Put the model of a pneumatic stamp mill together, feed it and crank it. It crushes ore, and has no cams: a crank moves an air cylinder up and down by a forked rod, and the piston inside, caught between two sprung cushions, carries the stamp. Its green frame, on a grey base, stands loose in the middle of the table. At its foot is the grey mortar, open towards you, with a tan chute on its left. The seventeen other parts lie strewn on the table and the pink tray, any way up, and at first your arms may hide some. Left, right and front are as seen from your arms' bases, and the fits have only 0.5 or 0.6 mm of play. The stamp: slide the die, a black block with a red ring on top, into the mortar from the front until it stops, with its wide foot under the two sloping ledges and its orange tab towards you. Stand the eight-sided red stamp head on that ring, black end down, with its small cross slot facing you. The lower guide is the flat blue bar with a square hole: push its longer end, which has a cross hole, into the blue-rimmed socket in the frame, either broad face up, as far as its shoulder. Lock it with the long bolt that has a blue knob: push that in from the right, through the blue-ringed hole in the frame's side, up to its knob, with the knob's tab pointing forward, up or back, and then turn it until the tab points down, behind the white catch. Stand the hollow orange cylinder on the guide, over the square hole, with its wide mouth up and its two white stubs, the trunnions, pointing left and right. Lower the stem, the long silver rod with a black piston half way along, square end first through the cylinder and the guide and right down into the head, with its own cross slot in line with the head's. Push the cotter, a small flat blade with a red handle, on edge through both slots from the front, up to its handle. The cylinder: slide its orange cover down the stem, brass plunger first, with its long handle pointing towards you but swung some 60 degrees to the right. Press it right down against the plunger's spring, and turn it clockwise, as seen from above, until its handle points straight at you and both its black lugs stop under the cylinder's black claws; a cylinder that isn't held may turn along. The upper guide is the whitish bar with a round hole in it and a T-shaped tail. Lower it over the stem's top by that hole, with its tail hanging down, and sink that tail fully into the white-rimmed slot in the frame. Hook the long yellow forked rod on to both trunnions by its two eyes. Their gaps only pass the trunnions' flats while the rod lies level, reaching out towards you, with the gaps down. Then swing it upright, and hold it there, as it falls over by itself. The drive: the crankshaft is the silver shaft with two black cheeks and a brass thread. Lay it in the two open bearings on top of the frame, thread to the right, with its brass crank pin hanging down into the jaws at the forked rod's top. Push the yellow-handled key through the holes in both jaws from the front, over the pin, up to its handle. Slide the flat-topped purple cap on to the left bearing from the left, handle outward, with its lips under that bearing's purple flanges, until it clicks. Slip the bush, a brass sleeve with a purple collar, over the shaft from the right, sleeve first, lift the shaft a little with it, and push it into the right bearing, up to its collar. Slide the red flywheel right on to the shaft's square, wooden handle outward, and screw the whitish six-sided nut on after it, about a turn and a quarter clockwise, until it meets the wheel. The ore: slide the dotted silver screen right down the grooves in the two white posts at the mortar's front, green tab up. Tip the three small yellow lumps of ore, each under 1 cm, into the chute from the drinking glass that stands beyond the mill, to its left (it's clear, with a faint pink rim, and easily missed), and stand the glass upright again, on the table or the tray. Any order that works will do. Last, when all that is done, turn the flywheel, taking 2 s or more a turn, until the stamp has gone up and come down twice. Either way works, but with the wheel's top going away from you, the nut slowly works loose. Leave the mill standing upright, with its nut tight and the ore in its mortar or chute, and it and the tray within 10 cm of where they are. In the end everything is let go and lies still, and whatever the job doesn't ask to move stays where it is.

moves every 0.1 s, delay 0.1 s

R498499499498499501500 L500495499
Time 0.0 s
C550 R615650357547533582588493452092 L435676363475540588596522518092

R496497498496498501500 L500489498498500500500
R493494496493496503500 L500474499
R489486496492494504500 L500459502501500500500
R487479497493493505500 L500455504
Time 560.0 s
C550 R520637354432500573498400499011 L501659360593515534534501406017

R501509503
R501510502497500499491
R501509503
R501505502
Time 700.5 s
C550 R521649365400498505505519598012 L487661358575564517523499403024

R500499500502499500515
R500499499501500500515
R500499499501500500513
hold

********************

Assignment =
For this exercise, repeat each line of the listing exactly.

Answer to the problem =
Put the model of a pneumatic stamp mill together, feed it and crank it. It crushes ore, and has no cams: a crank moves an air cylinder up and down by a forked rod, and the piston inside, caught between two sprung cushions, carries the stamp. Its green frame, on a grey base, stands loose in the middle of the table. At its foot is the grey mortar, open towards you, with a tan chute on its left. The seventeen other parts lie strewn on the table and the pink tray, any way up, and at first your arms may hide some. Left, right and front are as seen from your arms' bases, and the fits have only 0.5 or 0.6 mm of play. The stamp: slide the die, a black block with a red ring on top, into the mortar from the front until it stops, with its wide foot under the two sloping ledges and its orange tab towards you. Stand the eight-sided red stamp head on that ring, black end down, with its small cross slot facing you. The lower guide is the flat blue bar with a square hole: push its longer end, which has a cross hole, into the blue-rimmed socket in the frame, either broad face up, as far as its shoulder. Lock it with the long bolt that has a blue knob: push that in from the right, through the blue-ringed hole in the frame's side, up to its knob, with the knob's tab pointing forward, up or back, and then turn it until the tab points down, behind the white catch. Stand the hollow orange cylinder on the guide, over the square hole, with its wide mouth up and its two white stubs, the trunnions, pointing left and right. Lower the stem, the long silver rod with a black piston half way along, square end first through the cylinder and the guide and right down into the head, with its own cross slot in line with the head's. Push the cotter, a small flat blade with a red handle, on edge through both slots from the front, up to its handle. The cylinder: slide its orange cover down the stem, brass plunger first, with its long handle pointing towards you but swung some 60 degrees to the right. Press it right down against the plunger's spring, and turn it clockwise, as seen from above, until its handle points straight at you and both its black lugs stop under the cylinder's black claws; a cylinder that isn't held may turn along. The upper guide is the whitish bar with a round hole in it and a T-shaped tail. Lower it over the stem's top by that hole, with its tail hanging down, and sink that tail fully into the white-rimmed slot in the frame. Hook the long yellow forked rod on to both trunnions by its two eyes. Their gaps only pass the trunnions' flats while the rod lies level, reaching out towards you, with the gaps down. Then swing it upright, and hold it there, as it falls over by itself. The drive: the crankshaft is the silver shaft with two black cheeks and a brass thread. Lay it in the two open bearings on top of the frame, thread to the right, with its brass crank pin hanging down into the jaws at the forked rod's top. Push the yellow-handled key through the holes in both jaws from the front, over the pin, up to its handle. Slide the flat-topped purple cap on to the left bearing from the left, handle outward, with its lips under that bearing's purple flanges, until it clicks. Slip the bush, a brass sleeve with a purple collar, over the shaft from the right, sleeve first, lift the shaft a little with it, and push it into the right bearing, up to its collar. Slide the red flywheel right on to the shaft's square, wooden handle outward, and screw the whitish six-sided nut on after it, about a turn and a quarter clockwise, until it meets the wheel. The ore: slide the dotted silver screen right down the grooves in the two white posts at the mortar's front, green tab up. Tip the three small yellow lumps of ore, each under 1 cm, into the chute from the drinking glass that stands beyond the mill, to its left (it's clear, with a faint pink rim, and easily missed), and stand the glass upright again, on the table or the tray. Any order that works will do. Last, when all that is done, turn the flywheel, taking 2 s or more a turn, until the stamp has gone up and come down twice. Either way works, but with the wheel's top going away from you, the nut slowly works loose. Leave the mill standing upright, with its nut tight and the ore in its mortar or chute, and it and the tray within 10 cm of where they are. In the end everything is let go and lies still, and whatever the job doesn't ask to move stays where it is.

moves every 0.1 s, delay 0.1 s

R498499499498499501500 L500495499
Time 0.0 s
C550 R615650357547533582588493452092 L435676363475540588596522518092

R496497498496498501500 L500489498498500500500
R493494496493496503500 L500474499
R489486496492494504500 L500459502501500500500
R487479497493493505500 L500455504
Time 560.0 s
C550 R520637354432500573498400499011 L501659360593515534534501406017

R501509503
R501510502497500499491
R501509503
R501505502
Time 700.5 s
C550 R521649365400498505505519598012 L487661358575564517523499403024

R500499500502499500515
R500499499501500500515
R500499499501500500513
hold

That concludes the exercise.